Handmade equipment for automation. UV and visible LEDs and detectors are combined.

However, these tasks were very simple. So, I thought I could probably automate this process, and in my second year I built a device that could do just that. All I needed was a UV lamp, and a visible LED and photodetector pair to measure the turbidity of the culture medium. The UV light cost about 10,000 to 20,000 yen, but the visible LED and photodetector pair only cost about 300 yen. For my first prototype, the case to hold the test tube was an empty gluestick casing. It was the perfect size. In the end, I made one using a 3D printer. For the controls, I used an open source single-board microcontroller. This device, something I built from parts that I bought out-of-pocket, was actually more accurate in measuring turbidity than compared to commercially available spectrophotometers.

It’s not uncommon for the automated robots and devices that are used in biological experiments to cost tens of millions of yen per unit. On top of that, there are some challenges with them as well. For example, biological shakers must continuously be moving. When there are a lot of moving parts, they can wear and break. The purpose of automating tasks is to allow handling of large numbers of samples at once, so if you have a device that can shake 100 plates at one time and that breaks down, then 100 plates of your experiments will be ruined at once. There will also be a large number of experiments that you cannot do while you wait for the equipment to be repaired.
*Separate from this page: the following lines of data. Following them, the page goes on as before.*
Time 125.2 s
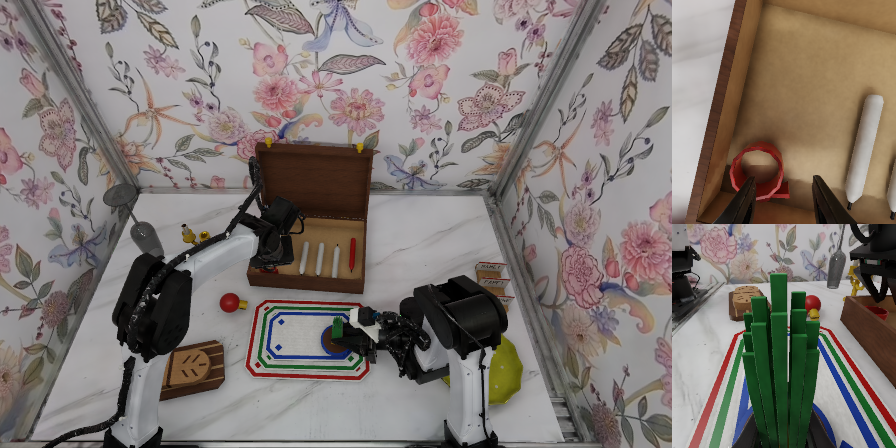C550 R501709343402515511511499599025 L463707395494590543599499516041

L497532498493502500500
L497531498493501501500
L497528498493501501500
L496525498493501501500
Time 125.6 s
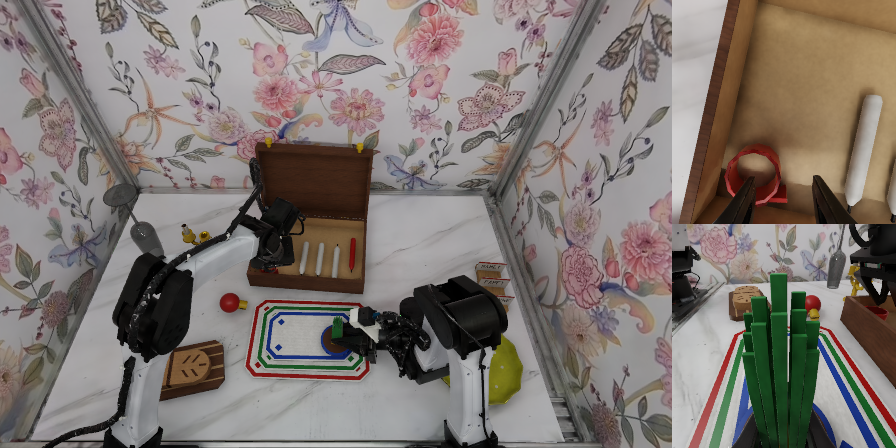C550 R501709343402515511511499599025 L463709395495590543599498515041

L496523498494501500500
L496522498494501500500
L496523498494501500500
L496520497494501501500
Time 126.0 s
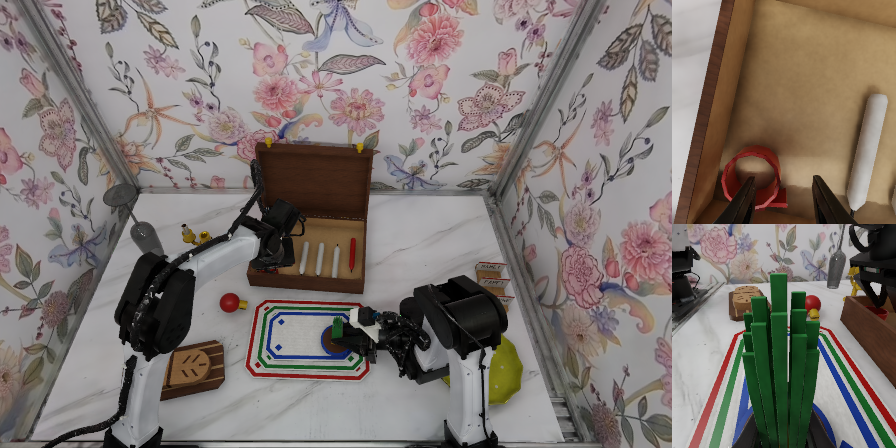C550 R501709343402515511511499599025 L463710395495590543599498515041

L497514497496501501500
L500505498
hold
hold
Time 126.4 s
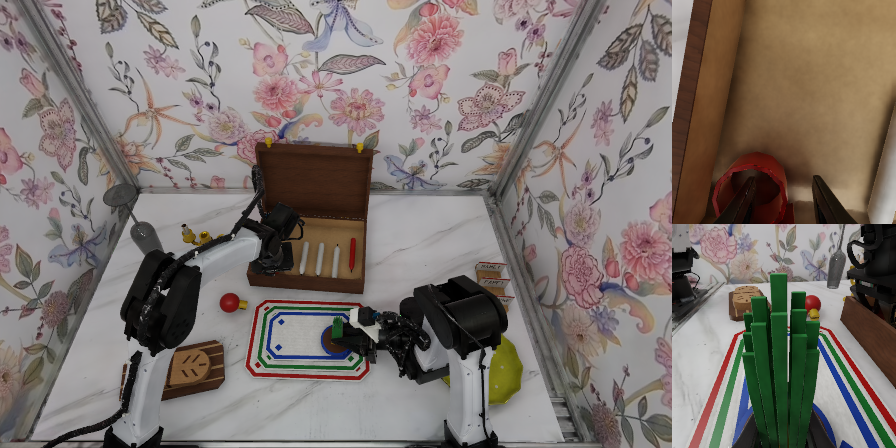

relatively small robotic arm

So when I automate tasks, I also build small devices. Like one where a small robot handles only a few plates. Basically, something too simple for it to break. And if you have a lot the same small devices lined up, you can handle the same large numbers of samples. I think it’s interesting to come up with these kinds of devices on your own.

 

Don’t rule out all options

What is it that motivates you to work in the life science field as a graduate of a technical college?

I would really like to promote the connection between biology and robots. But I also want to stay aware of human performance.

There is a national KOSEN programming contest held every year, and at a contest held about ten years ago, the participants were given a task to count the number of dice in an picture with dice of all different sizes stacked in a pile. Since it is a programming contest you would expect that the program would involve some sort of image processing. However, the first- and third-place winners had counted the dice by hand.

Isn’t that cheating?

When you read the report reviewing this contest, what was interesting was that the first-place team commented that they had tried using image processing to count the dice, but were unable to beat the performance by humans. The team that wrote the report describe the reason for their own defeat was because they were working on their program up until the last minute to improve the accuracy of one method and they didn’t have time to compare it to other methods. They admit that they should have tried counting by hand as long as the rules permit it. And it’s true that nowhere in the rules did it say “Counting by hand is not allowed.”

How you interpret this problem will affect your view on automation. As long as its not something that should not be done, we should try out all possibilities. And sometimes if we think about it very carefully, there are cases where it may not be worth automating. So I hope to maintain a flexible mindset by not going overboard with the notion that automation and robots are great, and leave open the option of humans doing some tasks.

Mr. Shibai's words:

Postscript

We touched on a wide range of topics that I had not previously heard much about during my other interviews for this series, such as stories about KOSEN and robotic competitions. We probably covered enough topics for a manuscript three times longer than this one. Our talk made me realize how different things can seem when you come from different backgrounds.